WORLD'S COLUMBIAN GERMAN VILLAGE TICKET, 10 CENTS/CONCESSION #7

$55.00
WORLD'S COLUMBIAN GERMAN VILLAGE TICKET,  10 CENTS/CONCESSION  #7

For those not familiar with this Midway attraction in Chicago in 1893 (for many of you who are quite familiar, please bear with me), the German Village was one of the largest and most popular concessions on the Columbian Exposition's Midway.

This attraction issued four tickets that are all very similar other than the denomination. This is the lowest of them, with the others for 25 and 50 cents and one dollar. I have discovered that many collectors were not aware of the one dollar ticket. I've never thought any denomination was rarer than another in the German Village. But typically, rarity increases as the denomination does. This applies to all of the Columbian tickets, as well as others.

One has to remember how far a dollar went in 1893. In our Midway history (published in 2017 by the University of Illlinois Press) we included information from a fairgoer's diary--his log of expenses. I was very pleased to find it and I am still surprised when I find things that by all counts wouldn't be around 130 years later. Somehow it did survive those many years. It was very telling, providing a light shining on spending toward the end of the 19th century. One problem that occurs often when one finds a diary: It doesn't have the name or information about the diarist. Why would you write down such information when as a diary, it's just private inormation from you--to you.

As an aside, when Heritage sold my ticket collection a couple of non-ticket items were included. One was information belonging to fair worker for whom we did know his name because his pass was included when we purchased his "daytimer."

The sale also included a truly wonderful diary of a young woman who either cared for or taught a small number of girls. It was so frustrating not knowing anything about her, but through her writing I began to learn about her life, her impressions of the fair. The diary was very insightful and spoke a great deal about "the girls" and perhaps a gentleman friend or a boyfriend she referenced many times not about her feelings or emotions, just notations to herself about where she met him for events, what he did, hgow they attended fair events together and so on. She kept the diary primarily during the Columbian Expo and I'm sure she began it as a way to document her summer. I estimated from her notes that she visited the fair as many as 50 times. Her notes told so much about her by way of her observations that seemed much more like reporting than personal thoughts.

It would have been wonderful to have had just a few details from our diarist--her age, which would tell a great deal. It appeared that she may have been staying with relatives in Chicago, primarily because of the fair. One casual entry mentioned "taking (her) wheel to the fair!"

I assume that was her velocipede, a bycicle-like with a gigantic front wheel and tiny rear one. Can you picture say an 18-24 year old young woman in a long flowery summer dress pedaling perhaps a mile through neighborhoods en route to the fair. I have no idea where she parked it while spending a day at the fair.

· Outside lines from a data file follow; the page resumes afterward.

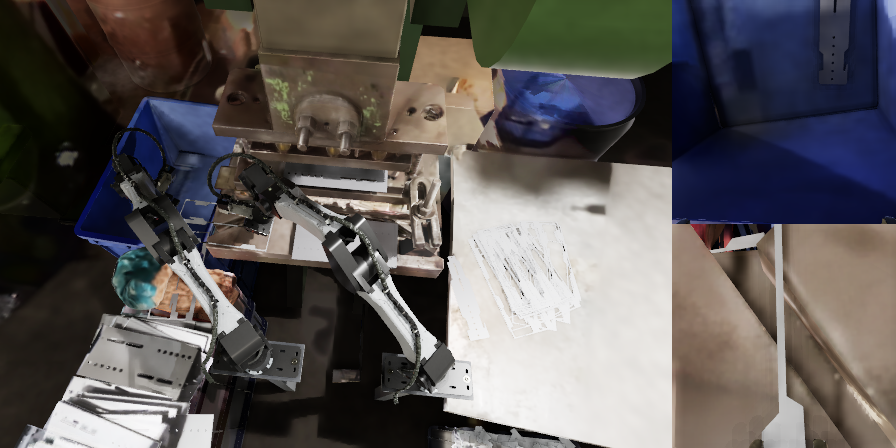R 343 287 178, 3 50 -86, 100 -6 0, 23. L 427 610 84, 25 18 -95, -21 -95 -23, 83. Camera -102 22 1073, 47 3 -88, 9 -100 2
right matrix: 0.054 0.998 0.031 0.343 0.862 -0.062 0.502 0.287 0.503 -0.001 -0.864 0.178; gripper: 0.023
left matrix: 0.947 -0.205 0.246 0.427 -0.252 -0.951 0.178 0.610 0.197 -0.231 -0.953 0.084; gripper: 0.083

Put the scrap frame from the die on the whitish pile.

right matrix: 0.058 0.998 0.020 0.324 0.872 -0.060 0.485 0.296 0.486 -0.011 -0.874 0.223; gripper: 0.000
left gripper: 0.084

She never spoke of tickets, but did discuss buying a few souvenirs and gifts for the girls; prices were never mentioned.

But back to tickets, their prices and their rarity. While I have never found any data to support my suppositions about an important fact to collectors seems well supported based on my many years of studying tickets and myriad other details about the WCe. I'm very certain that if we ever could find records about the use of tickets, I am firmly convinced that those less than a dollar were used dramatically more often than those for $5 or $10. It simply makes sense bsed on the economy. For example, one fact I know quite well is that $5 stand tickets are much rarer than those with a face value of nickels and dimes.

This doesn't mean that automatically a quarter or dollar German Village ticket is valued higher than this ten cent ticket. In selling Columbian tickets going back more than 40 years, I have never sold any denomination German Village ticket for more than another. But that same experience has shown that the high denominations--a $5.00 stand ticket or a $10 Java Village two-part ticket, are rarer than the same concessions' other tickets.

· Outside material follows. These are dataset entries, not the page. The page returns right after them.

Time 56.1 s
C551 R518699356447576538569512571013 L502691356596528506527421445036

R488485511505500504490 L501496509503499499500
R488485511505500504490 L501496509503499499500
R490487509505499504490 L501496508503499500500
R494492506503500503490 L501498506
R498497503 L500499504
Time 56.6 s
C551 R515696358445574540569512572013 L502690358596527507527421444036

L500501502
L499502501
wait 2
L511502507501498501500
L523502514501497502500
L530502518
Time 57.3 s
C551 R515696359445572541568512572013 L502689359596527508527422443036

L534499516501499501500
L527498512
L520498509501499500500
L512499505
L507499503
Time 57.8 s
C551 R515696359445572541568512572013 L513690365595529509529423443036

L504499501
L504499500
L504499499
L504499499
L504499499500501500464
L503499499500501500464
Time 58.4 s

Because the German Village tickets only go up to a dollar, there isn't a sharply defined sense of any one being more valuable than another. In many cases I been able to verifiy how much rarer the $5 and $10 tickets are compared to others. The rarity is simply a product of fewer being printed and fewer being used and thus fewer out there in the marketplace.

I also discovered over the years that many collectors relatively new to WCE tickets were unaware that these concession #7 tickets were from the German Village, since the tickets do not have that information printed on them. I think that the German managers felt that the country's eagle logo was so well known that there was no need to print "German Village" on the ticket. Further, most collectors have not had the good fortune to own or even study the list of concessions published in fair documents that were probably not shared with anyone such as the media, but everything is accessible if one has the perseverance for the search.